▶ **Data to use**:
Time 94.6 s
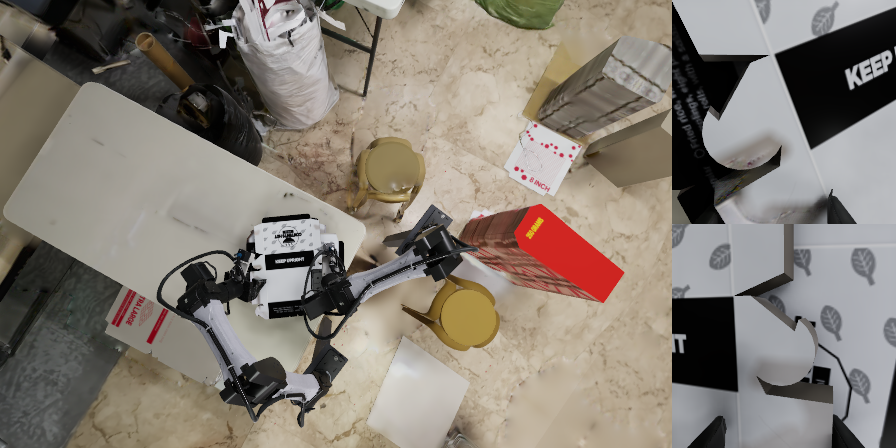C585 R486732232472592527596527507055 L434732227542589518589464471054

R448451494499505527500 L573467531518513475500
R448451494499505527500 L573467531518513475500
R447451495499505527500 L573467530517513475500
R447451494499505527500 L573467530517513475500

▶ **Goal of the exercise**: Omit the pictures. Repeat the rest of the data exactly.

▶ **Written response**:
Time 94.6 s
C585 R486732232472592527596527507055 L434732227542589518589464471054

R448451494499505527500 L573467531518513475500
R448451494499505527500 L573467531518513475500
R447451495499505527500 L573467530517513475500
R447451494499505527500 L573467530517513475500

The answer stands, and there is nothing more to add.